Learning to Segment for Vehicle Routing Problems
This addresses efficiency bottlenecks for large-scale VRP solvers, which are critical in logistics and transportation, though it is an incremental improvement on existing methods.
The paper tackles the problem of redundant computations in iterative heuristics for Vehicle Routing Problems (VRPs) by introducing Learning-to-Segment (L2Seg), a neural framework that identifies stable solution segments to accelerate solvers, achieving speedups of 2x to 7x on CVRP and VRPTW benchmarks.

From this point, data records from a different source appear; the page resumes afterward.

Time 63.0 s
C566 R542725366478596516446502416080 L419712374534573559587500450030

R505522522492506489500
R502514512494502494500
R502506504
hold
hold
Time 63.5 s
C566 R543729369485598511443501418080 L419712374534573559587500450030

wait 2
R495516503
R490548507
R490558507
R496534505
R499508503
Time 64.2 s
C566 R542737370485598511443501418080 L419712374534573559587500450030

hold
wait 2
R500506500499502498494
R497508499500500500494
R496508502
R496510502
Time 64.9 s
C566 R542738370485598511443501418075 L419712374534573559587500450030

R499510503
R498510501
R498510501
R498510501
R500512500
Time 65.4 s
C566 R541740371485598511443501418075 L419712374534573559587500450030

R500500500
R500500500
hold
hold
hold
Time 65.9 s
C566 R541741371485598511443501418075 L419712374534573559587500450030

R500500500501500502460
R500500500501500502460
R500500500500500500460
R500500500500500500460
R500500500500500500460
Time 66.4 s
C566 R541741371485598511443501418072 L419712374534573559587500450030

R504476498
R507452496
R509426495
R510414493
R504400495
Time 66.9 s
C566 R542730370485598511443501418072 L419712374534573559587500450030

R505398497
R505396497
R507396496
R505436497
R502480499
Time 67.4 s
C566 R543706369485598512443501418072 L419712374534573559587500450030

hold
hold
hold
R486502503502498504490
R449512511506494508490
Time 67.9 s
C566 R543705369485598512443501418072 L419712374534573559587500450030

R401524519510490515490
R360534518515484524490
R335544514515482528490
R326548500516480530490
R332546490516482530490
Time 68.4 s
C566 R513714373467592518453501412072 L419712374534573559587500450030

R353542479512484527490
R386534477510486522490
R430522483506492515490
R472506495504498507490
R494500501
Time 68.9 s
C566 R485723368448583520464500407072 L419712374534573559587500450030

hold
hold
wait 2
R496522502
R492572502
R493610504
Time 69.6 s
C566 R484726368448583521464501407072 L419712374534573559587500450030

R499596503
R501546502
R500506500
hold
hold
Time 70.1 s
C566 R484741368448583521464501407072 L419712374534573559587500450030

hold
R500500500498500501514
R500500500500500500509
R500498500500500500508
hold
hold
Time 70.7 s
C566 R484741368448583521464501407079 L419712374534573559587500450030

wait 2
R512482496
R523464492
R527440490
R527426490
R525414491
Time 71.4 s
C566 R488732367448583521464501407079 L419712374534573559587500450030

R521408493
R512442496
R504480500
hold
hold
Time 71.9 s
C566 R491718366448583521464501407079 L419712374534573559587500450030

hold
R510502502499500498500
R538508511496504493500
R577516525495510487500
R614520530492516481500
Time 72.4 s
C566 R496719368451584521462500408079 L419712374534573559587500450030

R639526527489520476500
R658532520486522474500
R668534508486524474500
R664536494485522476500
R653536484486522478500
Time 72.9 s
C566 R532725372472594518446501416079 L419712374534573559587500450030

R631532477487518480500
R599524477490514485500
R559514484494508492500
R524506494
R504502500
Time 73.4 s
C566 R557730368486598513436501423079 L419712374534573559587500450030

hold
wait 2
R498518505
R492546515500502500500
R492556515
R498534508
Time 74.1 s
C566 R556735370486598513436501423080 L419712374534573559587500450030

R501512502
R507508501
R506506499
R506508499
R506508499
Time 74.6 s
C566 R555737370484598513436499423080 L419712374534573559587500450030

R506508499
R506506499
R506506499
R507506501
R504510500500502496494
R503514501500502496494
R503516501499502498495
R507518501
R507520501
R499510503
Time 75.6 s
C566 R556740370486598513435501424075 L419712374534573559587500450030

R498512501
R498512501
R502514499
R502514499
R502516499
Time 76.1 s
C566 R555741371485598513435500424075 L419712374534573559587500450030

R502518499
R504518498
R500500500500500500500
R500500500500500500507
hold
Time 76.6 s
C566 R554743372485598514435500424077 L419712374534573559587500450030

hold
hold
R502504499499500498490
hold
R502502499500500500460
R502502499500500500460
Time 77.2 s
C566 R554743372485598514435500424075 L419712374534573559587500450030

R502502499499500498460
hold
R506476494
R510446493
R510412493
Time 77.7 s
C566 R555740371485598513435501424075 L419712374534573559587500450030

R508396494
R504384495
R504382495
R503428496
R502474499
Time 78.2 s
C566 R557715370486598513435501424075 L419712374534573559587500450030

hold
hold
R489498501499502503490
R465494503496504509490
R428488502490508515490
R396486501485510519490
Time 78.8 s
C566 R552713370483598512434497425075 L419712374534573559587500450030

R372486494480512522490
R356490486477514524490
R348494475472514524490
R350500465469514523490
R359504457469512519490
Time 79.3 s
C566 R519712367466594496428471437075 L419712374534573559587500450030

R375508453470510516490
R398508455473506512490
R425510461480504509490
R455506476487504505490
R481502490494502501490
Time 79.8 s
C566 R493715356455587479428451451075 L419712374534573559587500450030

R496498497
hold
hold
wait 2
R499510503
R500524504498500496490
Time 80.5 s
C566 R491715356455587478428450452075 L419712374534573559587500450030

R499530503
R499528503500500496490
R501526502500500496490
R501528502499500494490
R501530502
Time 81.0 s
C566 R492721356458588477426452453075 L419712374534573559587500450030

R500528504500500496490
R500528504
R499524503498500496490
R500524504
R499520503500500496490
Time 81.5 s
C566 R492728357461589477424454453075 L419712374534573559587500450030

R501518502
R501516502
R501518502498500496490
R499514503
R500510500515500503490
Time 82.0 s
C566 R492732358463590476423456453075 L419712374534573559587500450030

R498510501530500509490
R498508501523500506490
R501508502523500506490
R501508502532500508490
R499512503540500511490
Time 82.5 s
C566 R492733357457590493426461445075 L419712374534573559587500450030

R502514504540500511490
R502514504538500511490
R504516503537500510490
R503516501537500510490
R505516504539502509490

Iterative heuristics are widely recognized as state-of-the-art for Vehicle Routing Problems (VRPs). In this work, we exploit a critical observation: a large portion of the solution remains stable, i.e., unchanged across search iterations, causing redundant computations, especially for large-scale VRPs with long subtours. To address this, we pioneer the formal study of the First-Segment-Then-Aggregate (FSTA) decomposition technique to accelerate iterative solvers. FSTA preserves stable solution segments during the search, aggregates nodes within each segment into fixed hypernodes, and focuses the search only on unstable portions. Yet, a key challenge lies in identifying which segments should be aggregated. To this end, we introduce Learning-to-Segment (L2Seg), a novel neural framework to intelligently differentiate potentially stable and unstable portions for FSTA decomposition. We present three L2Seg variants: non-autoregressive (globally comprehensive but locally indiscriminate), autoregressive (locally refined but globally deficient), and their synergy. Empirical results on CVRP and VRPTW show that L2Seg accelerates state-of-the-art solvers by 2x to 7x. We further provide in-depth analysis showing why synergy achieves the best performance. Notably, L2Seg is compatible with traditional, learning-based, and hybrid solvers, while supporting various VRPs.